SEM micrographs of G-Oil well cement cured under standard condition and hydrothermal curing (G0, G0.3, and G1.2)

Microstructure of sample cured in autoclave at hydrothermal pressure of 0.3 MPa shows a matrix with still unreacted mineral phases, but at lower extent. The hydration products appear as relatively dense in a homogenous matrix.

Sample cured under hydrothermal pressure of 1.2 MPa presents porous structure with well-developed crystals. SEM shows a less dense and open microstructure with large pores due to coupled effect of temperature and pressure. The development of crystals resulting from the transformation of C–S–H to C6S2H3 (jaffeite) via α-C2SH is the main cause of pore structure degradation and compressive strength depletion, as it is presented in Table 2.

Table 2 Compressive strength and permeability of cured samples

Hydrothermal curing of the hardened G-Oil well cement for 7 days provided a decrease in compressive strength compared to cement paste cured under standard condition.

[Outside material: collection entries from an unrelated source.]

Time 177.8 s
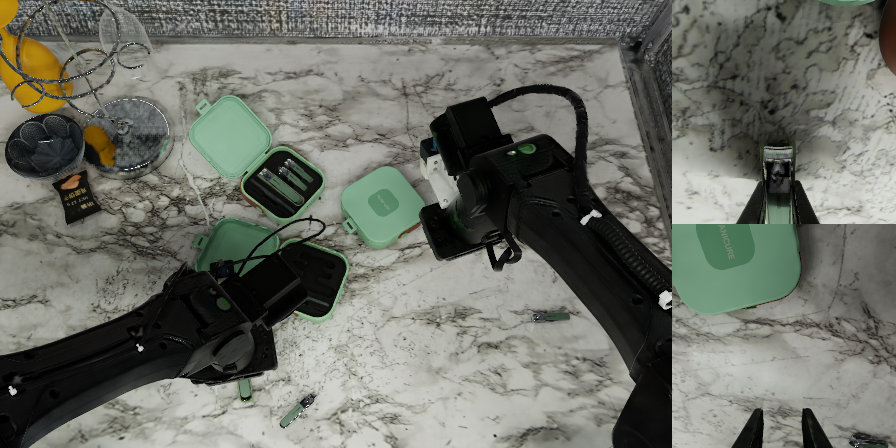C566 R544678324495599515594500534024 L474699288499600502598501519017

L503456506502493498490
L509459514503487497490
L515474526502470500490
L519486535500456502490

The main cause of this strength depletion is the change in pore structure due to the transformation of initial C–S–H to C6S2H3 through α–C2SH crystals.

Engineering properties of cement composites for oil well applications such as strength, permeability, and diffusivity (and thus durability) and shrinkage are intimately associated with porosity and pore size distribution [21]. The volume and size distribution of pores affect not only the mechanical strength of cement based materials, but also its durability.

The pore size distribution (PSD) of cement pastes cured under different hydrothermal regimes is depicted in Fig. 8. The effect of hydrothermal effect is evidenced by the intensity and position of the peak, by the length and bimodal characteristic of PSD. Permeability coefficient K is one of the essential properties used in evaluation of cement paste durability. It was calculated by software Poremaster during porosimetric analysis according the following model:

$$ K = \frac{{\phi d_{\rm p}^{2} }}{32}, $$
(2)

where ϕ is the powder bed porosity and d p the average pore diameter.

Fig. 8
figure 8

Influence of curing conditions on the PSD of G-Oil well cement paste

This parameter is characteristic for cementitious materials for application in oil well. As it can be seen in Table 2, the permeability coefficient has markedly increased with increasing temperature/pressure. The PSD of samples cured under different conditions is recorded in Fig. 8. With increasing temperature/pressure, curves of PSD are displaced toward higher pore size. This is the demonstration of hydrothermal curing on the pore structure of G-Oil well cement paste.

Conclusions

Cement paste of oil well cement cured under hydrothermal conditions has presented different characteristics at TG and DTG curves. The method has qualitatively and quantitatively identified different hydrated products varying with hydrothermal curing conditions. The main hydration products of cured G-Oil well cement under standard condition are C–S–H gel, Ca(OH)2, and calcite resulting from the carbonation of the two first products. With increasing temperature/pressure of hydrothermal curing, peak characterizing the presence of C–S–H decreases as a result of its crystallization into C6S2H3 via α-C2SH. This crystallization causes a reduction in solid volume and is accompanied by an increase in porosity and permeability of cured samples. The transformation of C–S–H to α-C2SH and C6S2H3 under autoclave curing causes the depletion of microstructure and the reduction in compressive strength known as strength retrogression.